Link between cardiac index and cerebral blood flow

Following those findings, the current study investigates the link between cardiac index and cerebral blood flow to better understand possible mechanisms underlying our prior clinical observations.

The researchers analyzed the data of 314 participants age 73 years old. Around 59 percent of them male, and 39 percent of them diagnosed with mild cognitive impairment (MCI).

To measure the participants’ cardiac index, the team used echocardiograms, which image the heart and its blood pumping capacity through ultrasounds. They then used MRI to assess cerebral blood flow.

Following these tests, researchers ascertained that a low cardiac index tied to reduce cerebral blood flow. This was especially true for the temporal lobes, which plays a key role in memory creation and storage.

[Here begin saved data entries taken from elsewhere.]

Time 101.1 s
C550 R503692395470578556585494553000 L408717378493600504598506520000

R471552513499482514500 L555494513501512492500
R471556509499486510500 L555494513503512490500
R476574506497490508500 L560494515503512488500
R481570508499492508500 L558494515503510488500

In the left temporal lobe, the blood flow reduce 2.4 milliliters on an average of 100 grams of tissue per minute, for each unit decrease in cardiac index. In the right temporal lobe, an average reduction of 2.5 milliliters of blood for 100 grams of tissue per minute.

However, the primary finding was that lower cardiac index related to lower cerebral blood flow in the temporal lobes. The brain’s memory center and the area where Alzheimer’s disease first develops in the brain. The magnitude of these associations corresponded to 15 to 20 years of advanced aging.

Managing blood pressure and diabetes, maintaining a healthy weight, and regular physical activity are a few of the things older adults can do to maintain good heart health, which may have very important implications for preserving good brain health,” she recommended.